L’industria agroalimentare pugliese, oltre ad avere una buona qualità media dei prodotti, ha anche un peso importante nella formazione della ricchezza dell’intera regione e in alcuni comparti raggiunge posizioni di leadership nazionali. E’ il caso ad esempio della lavorazione del grano duro, in cui l’industria della provincia di Bari è prima in Italia. Uno dei punti di forza del settore è quello di saper rendere “accessibili” prodotti di alta qualità ad un vasto numero di consumatori. La ricetta utilizzata per raggiungere questo risultato è l’impiego di continue dosi di innovazione nei tradizionali processi di produzione e un’attenta selezione delle materie prime.
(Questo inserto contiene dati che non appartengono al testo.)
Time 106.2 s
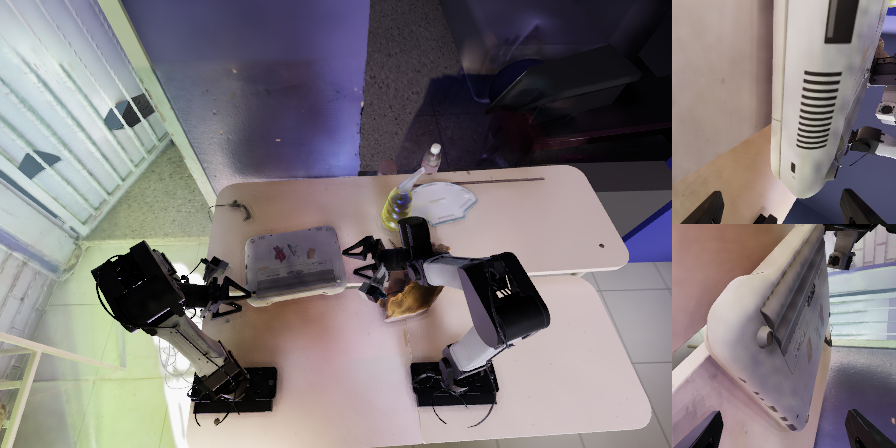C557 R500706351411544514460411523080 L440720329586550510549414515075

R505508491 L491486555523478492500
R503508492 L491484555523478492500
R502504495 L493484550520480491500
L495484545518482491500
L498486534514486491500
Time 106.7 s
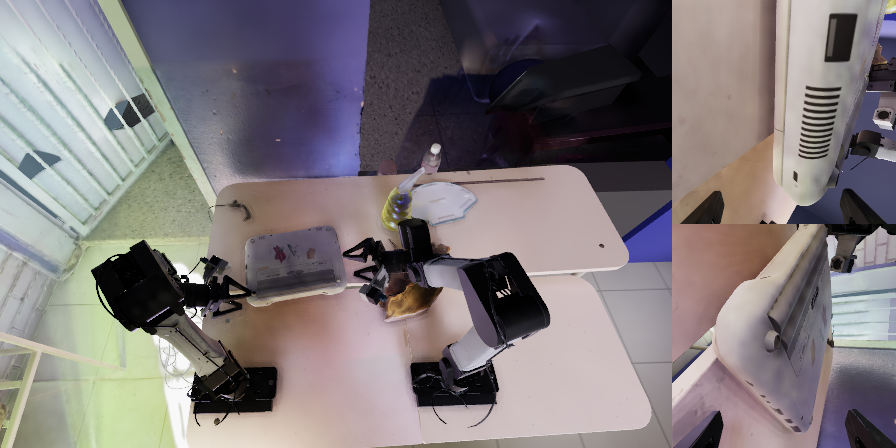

Una criticità è invece il rapporto con la Grande Distribuzione e il fatto che spesso la rilevanza economica e le potenzialità dell’industria agroalimentare del nostro territorio siano poco note.

Dalle ultime statistiche disponibili della Banca d’Italia, risulta che le industrie alimentari pugliesi hanno raggiunto la produzione di un miliardo di euro di Valore Aggiunto, che ormai rappresenta il 15,2% della ricchezza creata da tutti i comparti industriali della regione. Le esportazioni di alimenti e bevande sono in continuo aumento e hanno raggiunto nel 2010, per la sola provincia di Bari, quota 224 milioni di Euro. In questo quadro, oltre ai tradizionali settori di vino ed olio, la Provincia di Bari gioca un ruolo di primo piano nell’industria molitoria e nella produzione di pasta essendo leader nazionale nella lavorazione del grano duro, con ben il 20% del totale nazionale, mentre la Puglia si attesta al terzo posto in Italia per la produzione di pasta. Ruoli significativi sono anche ricoperti dall’industria lattiero casearia, della torrefazione del caffè e dalla lavorazione delle carni.